Does motherhood actually fulfil you, though?
It’s fine to say it doesn’t – it doesn’t mean you don’t love your babies.
“Work as if you don’t have children. Parent as if you don’t have a job.”
When talking about how much I love my work recently, I said to my husband: “And as it turns out, motherhood doesn’t fulfil me.”
We laughed, but we both knew.
I was serious.
As I typed that just now, I felt deep shame. I don’t want to talk about it – but I think it’s important for other parents who feel this way to hear it. I feel such fear, too, that my beautiful daughter will grow up and read this and misinterpret it as me not loving her to the ends of the earth, which of course I do.
So, for myself, for you guys and for my little perfect Lydia – here’s my explanation.
Motherhood, while incredible, doesn’t completely fill my cup.
Before I had Lydia, I spent 33 years being just me. Building a self, forging a personality and making my way in the world. And I liked who I was. I was a million miles from being perfect, but I was proud of the person I became BB – before baby. She was me, I was her.
And so, it stands to reason that on occasion, when my work life reminds me that she’s still in there somewhere, I lean in. My career gives me things that motherhood simply cannot: It allows me to be ambitious and forthright, argumentative and feisty. It’s an intense environment at times where I thrive on finding solutions to problems and working to impossibly tight deadlines. It lets me be infinitely creative. I can chase success in a different form. I can grow and learn as a woman, separate entirely from my growth as a mother.
Mothering gives me so much, but it doesn’t allow for most of those things.
What it does give me is immense pride, such profound joy that it brings me to tears, and the searing (but welcome) pain of knowing I love someone more than I love myself. It gives me purpose, an outlet for the bountiful love I feel for my family and a future in the world that I wouldn’t have otherwise. These things – purpose, unconditional love, a future – are all important to my fulfilment, yes. But they aren’t absolutely every piece of the puzzle.
And that is FINE.
And as I write this piece, I hope the shame and guilt will dissipate – my logical brain knows it’s absolutely fine to say those things, but the guilt I feel for thinking them is huge. The weight of societal expectation makes it feel like a confession of inadequacy.
Polling, polling, polling
As I am wont to do, I took a rage-notion and did some Instagram polling recently. The polling was fresh off the back of conversations with friends about motherhood.
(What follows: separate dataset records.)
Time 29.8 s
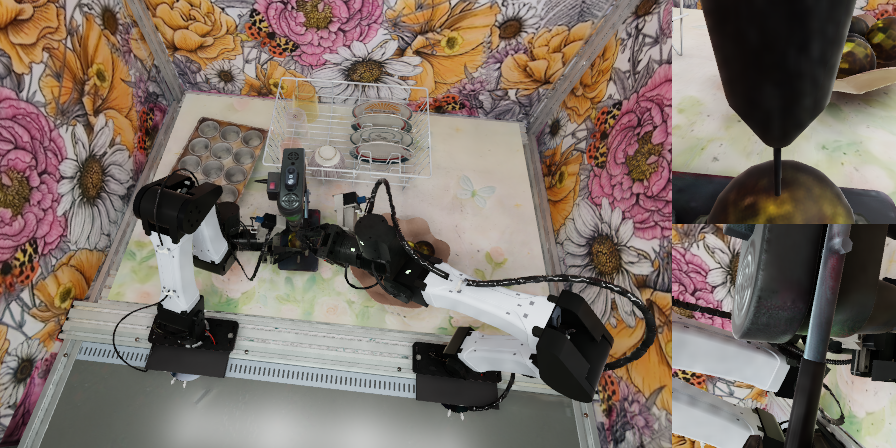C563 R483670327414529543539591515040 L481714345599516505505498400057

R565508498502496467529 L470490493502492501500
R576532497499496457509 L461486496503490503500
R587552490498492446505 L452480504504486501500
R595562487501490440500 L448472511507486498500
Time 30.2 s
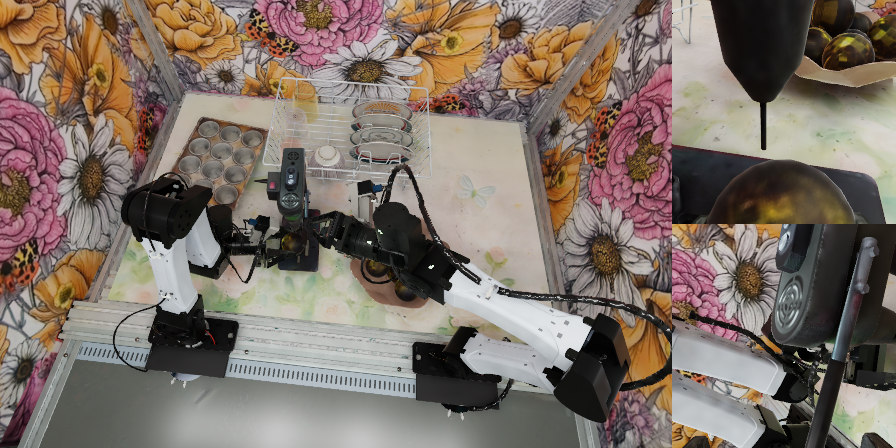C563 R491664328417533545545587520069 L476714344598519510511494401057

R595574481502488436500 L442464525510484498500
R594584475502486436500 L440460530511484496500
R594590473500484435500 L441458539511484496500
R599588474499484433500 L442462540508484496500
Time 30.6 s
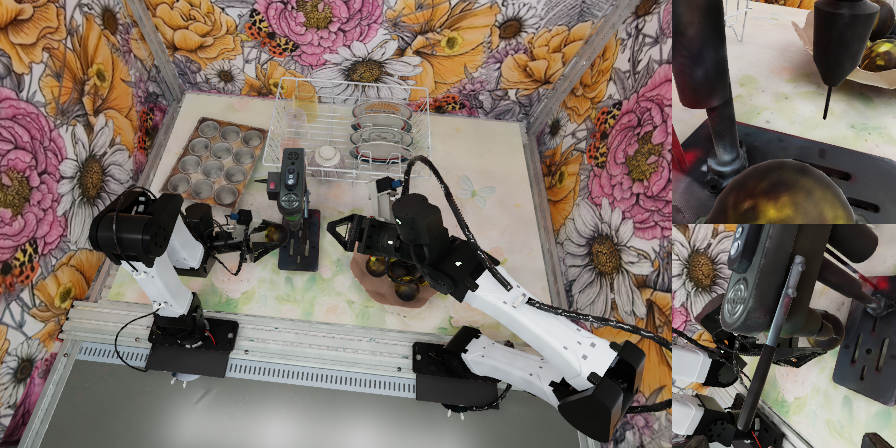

Some were despairing about the childcare crisis, some about their lack of alone time, some about postpartum sweats and giant underwear, and the fact that they can’t afford to place their child in crèche but equally, they can’t afford to be a stay-at-home parent. Over 2,400 respondents answered my questions, and 1,895 of those are mothers.
65% work full time
32% work part time
12% are stay-at-home parents
In this fairly substantive anonymous poll, I learned so much about how mothers really feel as a collective. The results made me feel less like a monster, and more like I’m doing the best I can. And you could’ve knocked me over with a feather I was so surprised by some of them.